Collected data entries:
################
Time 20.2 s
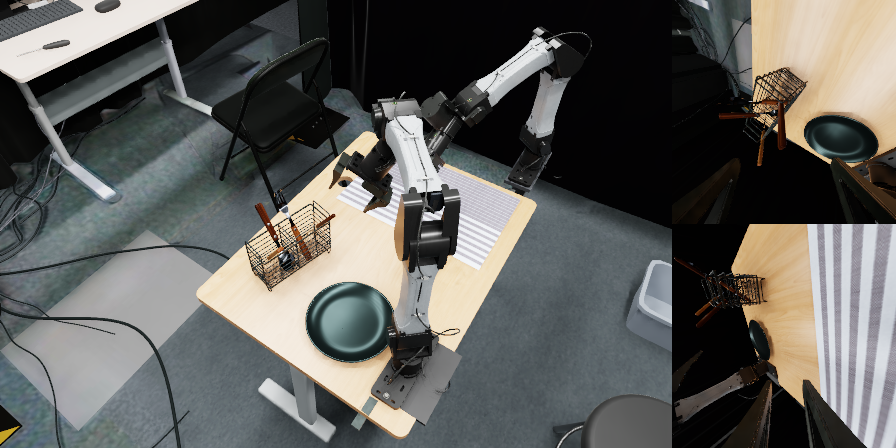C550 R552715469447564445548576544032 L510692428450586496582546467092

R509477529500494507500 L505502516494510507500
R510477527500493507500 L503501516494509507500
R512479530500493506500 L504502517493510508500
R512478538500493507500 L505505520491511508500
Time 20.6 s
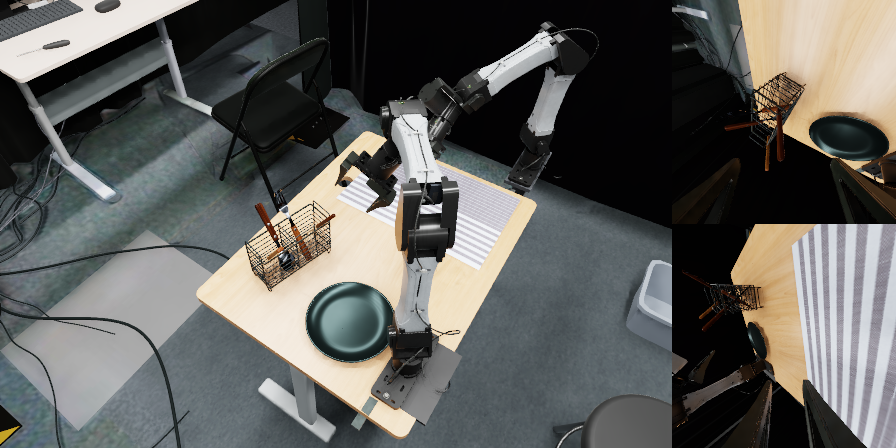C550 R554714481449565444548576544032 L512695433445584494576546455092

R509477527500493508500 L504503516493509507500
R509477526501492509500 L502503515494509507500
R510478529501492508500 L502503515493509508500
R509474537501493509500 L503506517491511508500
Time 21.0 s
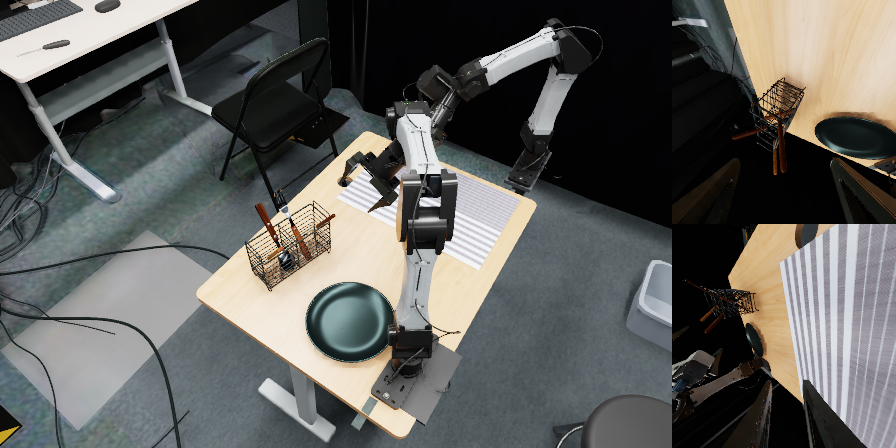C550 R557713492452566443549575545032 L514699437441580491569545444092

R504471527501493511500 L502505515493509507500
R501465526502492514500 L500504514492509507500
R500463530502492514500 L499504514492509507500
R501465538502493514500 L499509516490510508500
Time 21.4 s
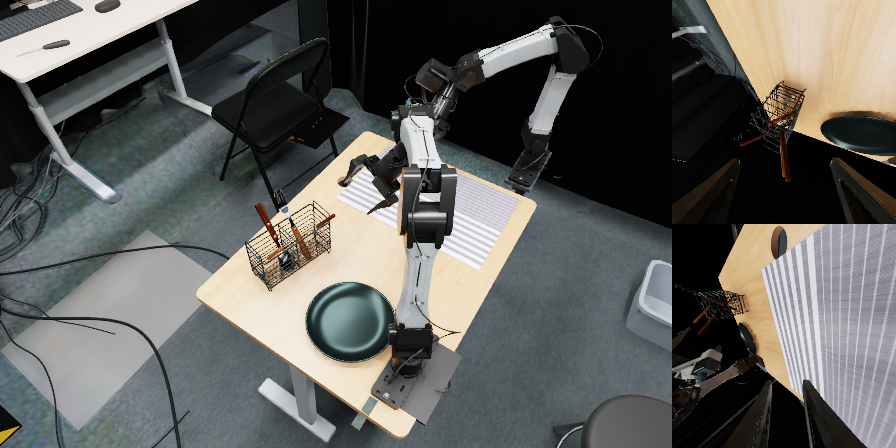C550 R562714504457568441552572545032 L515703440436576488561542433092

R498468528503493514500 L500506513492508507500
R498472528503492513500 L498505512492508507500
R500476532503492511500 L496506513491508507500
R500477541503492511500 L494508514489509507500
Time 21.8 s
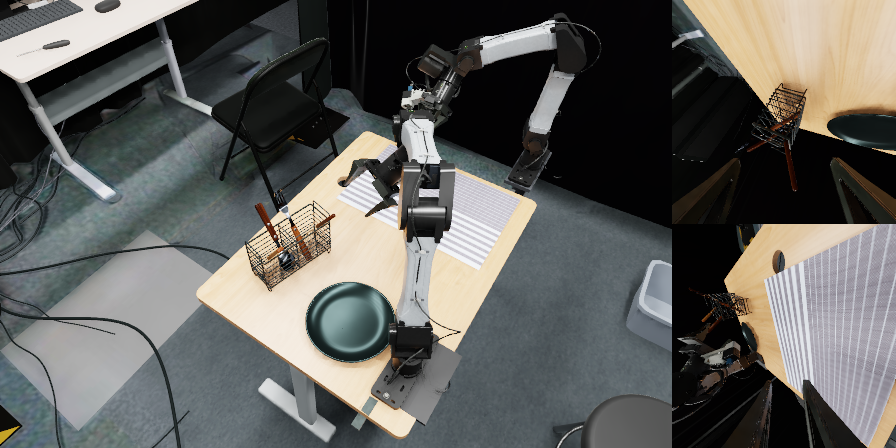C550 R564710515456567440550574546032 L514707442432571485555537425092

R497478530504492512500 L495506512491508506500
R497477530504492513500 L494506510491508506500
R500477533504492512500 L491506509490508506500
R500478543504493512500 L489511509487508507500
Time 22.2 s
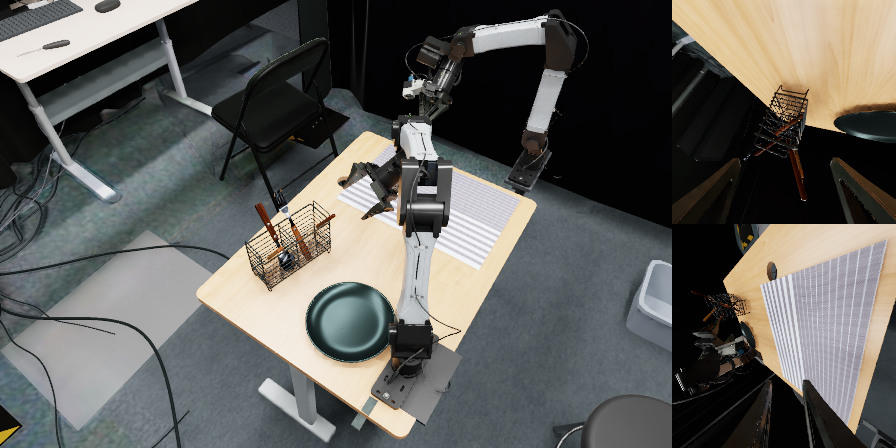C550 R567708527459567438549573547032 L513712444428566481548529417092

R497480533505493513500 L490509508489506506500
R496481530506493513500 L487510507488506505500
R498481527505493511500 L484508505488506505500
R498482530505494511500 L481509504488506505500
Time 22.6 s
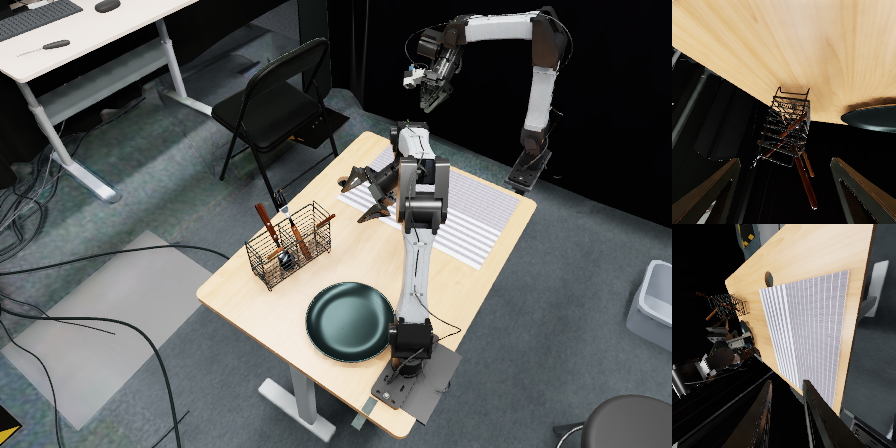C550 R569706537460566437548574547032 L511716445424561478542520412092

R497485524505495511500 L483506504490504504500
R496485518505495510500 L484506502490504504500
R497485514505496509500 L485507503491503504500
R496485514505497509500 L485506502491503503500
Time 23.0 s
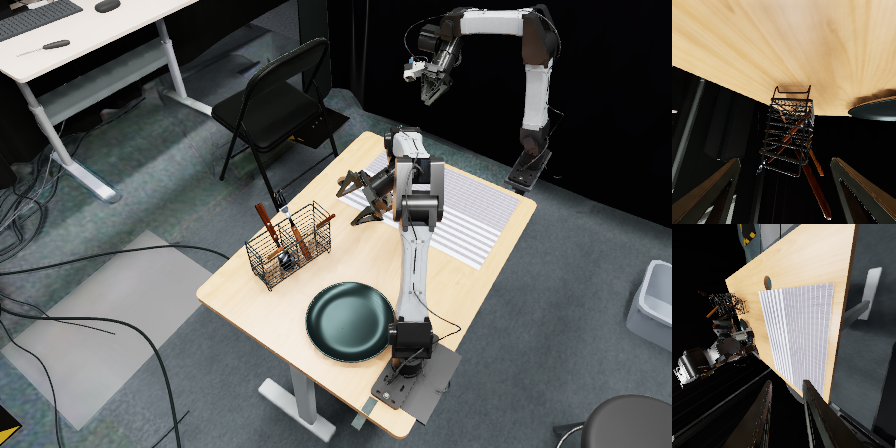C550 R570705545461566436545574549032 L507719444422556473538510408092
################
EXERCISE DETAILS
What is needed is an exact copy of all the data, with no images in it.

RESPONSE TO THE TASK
Time 20.2 s
C550 R552715469447564445548576544032 L510692428450586496582546467092

R509477529500494507500 L505502516494510507500
R510477527500493507500 L503501516494509507500
R512479530500493506500 L504502517493510508500
R512478538500493507500 L505505520491511508500
Time 20.6 s
C550 R554714481449565444548576544032 L512695433445584494576546455092

R509477527500493508500 L504503516493509507500
R509477526501492509500 L502503515494509507500
R510478529501492508500 L502503515493509508500
R509474537501493509500 L503506517491511508500
Time 21.0 s
C550 R557713492452566443549575545032 L514699437441580491569545444092

R504471527501493511500 L502505515493509507500
R501465526502492514500 L500504514492509507500
R500463530502492514500 L499504514492509507500
R501465538502493514500 L499509516490510508500
Time 21.4 s
C550 R562714504457568441552572545032 L515703440436576488561542433092

R498468528503493514500 L500506513492508507500
R498472528503492513500 L498505512492508507500
R500476532503492511500 L496506513491508507500
R500477541503492511500 L494508514489509507500
Time 21.8 s
C550 R564710515456567440550574546032 L514707442432571485555537425092

R497478530504492512500 L495506512491508506500
R497477530504492513500 L494506510491508506500
R500477533504492512500 L491506509490508506500
R500478543504493512500 L489511509487508507500
Time 22.2 s
C550 R567708527459567438549573547032 L513712444428566481548529417092

R497480533505493513500 L490509508489506506500
R496481530506493513500 L487510507488506505500
R498481527505493511500 L484508505488506505500
R498482530505494511500 L481509504488506505500
Time 22.6 s
C550 R569706537460566437548574547032 L511716445424561478542520412092

R497485524505495511500 L483506504490504504500
R496485518505495510500 L484506502490504504500
R497485514505496509500 L485507503491503504500
R496485514505497509500 L485506502491503503500
Time 23.0 s
C550 R570705545461566436545574549032 L507719444422556473538510408092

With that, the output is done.